Inside Memory Management, Part 1

Computers never seem to have enough memory, no matter how much memory is installed. One of the most complex and difficult tasks Windows NT faces is managing the limited physical memory present on a computer. This challenge is heightened by the fact that NT must divide physical memory among many processes that might be running simultaneously, giving each process an appropriate memory share. Further, NT must be able to adjust its behavior within a wide range of memory sizes, from as little as 16MB to as much as 1GB or more.

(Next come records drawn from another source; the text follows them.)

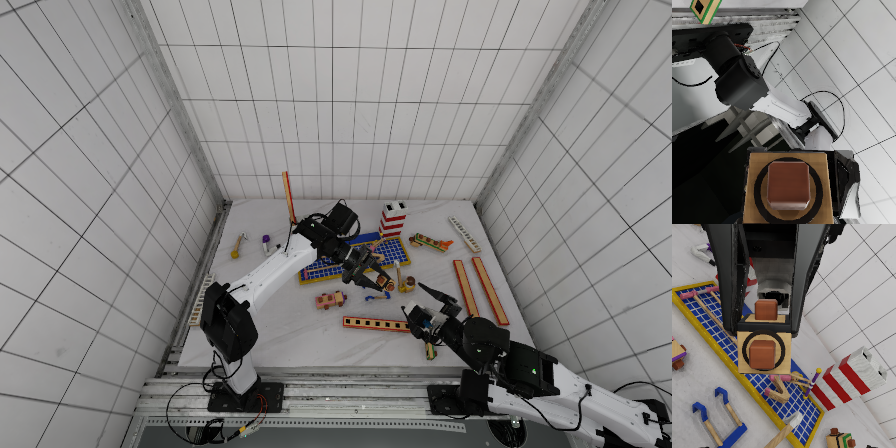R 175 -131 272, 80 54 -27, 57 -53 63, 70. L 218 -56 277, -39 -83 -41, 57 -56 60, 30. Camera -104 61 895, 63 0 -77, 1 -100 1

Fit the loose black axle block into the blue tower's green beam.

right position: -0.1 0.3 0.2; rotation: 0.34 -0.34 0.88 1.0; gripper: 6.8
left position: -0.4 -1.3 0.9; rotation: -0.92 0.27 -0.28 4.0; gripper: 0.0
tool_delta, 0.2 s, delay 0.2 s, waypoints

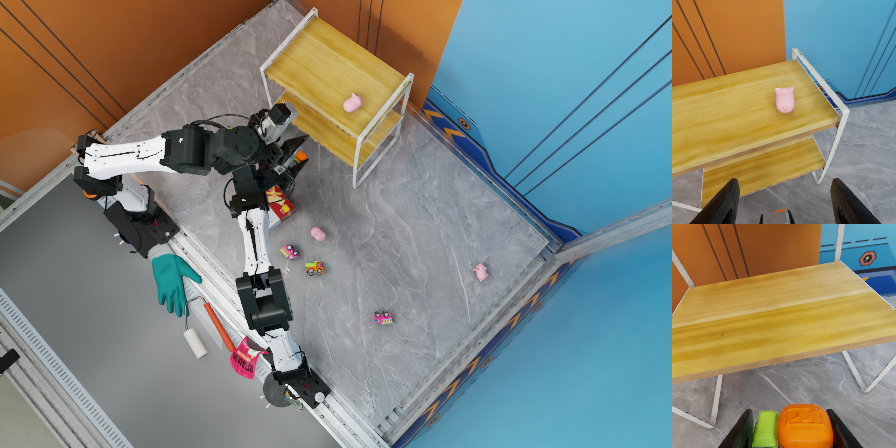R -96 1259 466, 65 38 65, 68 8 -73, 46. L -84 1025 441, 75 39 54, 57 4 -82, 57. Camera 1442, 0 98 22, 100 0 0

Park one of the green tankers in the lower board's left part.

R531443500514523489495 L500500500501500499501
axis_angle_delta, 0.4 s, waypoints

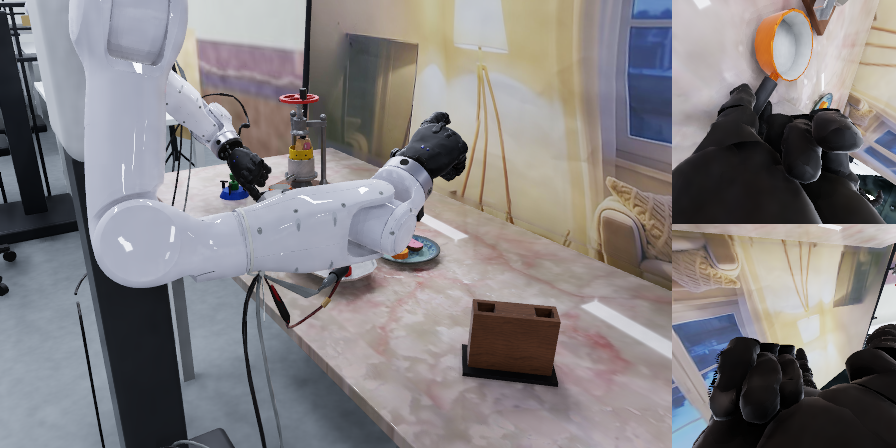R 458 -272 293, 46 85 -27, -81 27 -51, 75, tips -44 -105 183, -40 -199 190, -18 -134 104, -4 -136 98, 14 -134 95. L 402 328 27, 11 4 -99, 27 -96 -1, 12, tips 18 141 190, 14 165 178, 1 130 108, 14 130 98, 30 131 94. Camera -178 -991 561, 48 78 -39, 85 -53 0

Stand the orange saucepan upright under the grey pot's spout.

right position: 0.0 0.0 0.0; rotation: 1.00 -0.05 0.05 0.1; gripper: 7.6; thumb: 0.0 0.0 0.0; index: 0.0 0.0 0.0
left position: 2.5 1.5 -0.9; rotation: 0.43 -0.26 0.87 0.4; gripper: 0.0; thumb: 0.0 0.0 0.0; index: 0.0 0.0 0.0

This month I'll introduce the concept of virtual memory, which is based on hardware-supported memory paging. This column will lay a foundation for understanding how NT defines process address spaces. I'll discuss how NT allocates virtual-memory addresses and the internal data structures that record allocation. I'll also describe two powerful features of NT memory management: memory sharing and copy-on-write. Next month, I'll describe more internal data structures, how NT implements shared memory, and working set tuning.

Virtual Memory
As do almost all modern operating systems (OSs), including Windows 3.x, Windows 95, Win98, and UNIX, NT relies on hardware support to provide processes with the illusion that a computer has more memory than it actually has. The mechanism that implements this illusion is known as paged virtual memory. The Memory Manager (or Virtual Memory Manager) executive subsystem is the NT component responsible for NT's paged virtual memory and for exporting functions that other subsystems and applications can use to interact with paged virtual memory. Processes access memory through their virtual memory address space. In NT, the size of a process' address space is defined by the number of bytes that can be described in 32 bits, which is 2³², or 4GB (64-bit NT, which will be available on Alpha and Intel Merced--Deschutes--processors, will have 2⁶⁴ bytes of addressibility). Thus, barring other resource limitations, a process can theoretically allocate 4GB of code and data. However, most computers today have less than 128MB of physical memory. The 4GB address space of a process is therefore known as virtual memory, because it doesn't directly correspond to physical memory.

Before I describe how a computer's OS and hardware collude to trick processes into thinking they have 4GB of memory, I'll review memory address translation. The memory management unit (MMU) on Alpha and x86 processors manages physical and virtual memory in blocks called pages. On x86 processors, the size of a page is 4KB, whereas Alpha processors maintain 8KB pages. A computer's physical memory pages are known as page frames, which the processor numbers consecutively with page frame numbers (PFNs).

When a process references its virtual memory, it does so with a 32-bit pointer, and the MMU's job is to determine the location in physical memory to which the virtual address maps. The MMU determines this location by dividing the address into three separate indexes, as Figure 1, page 68, shows: page directory index, page table index, and page byte offset. The MMU uses each index in a three-step address resolution process.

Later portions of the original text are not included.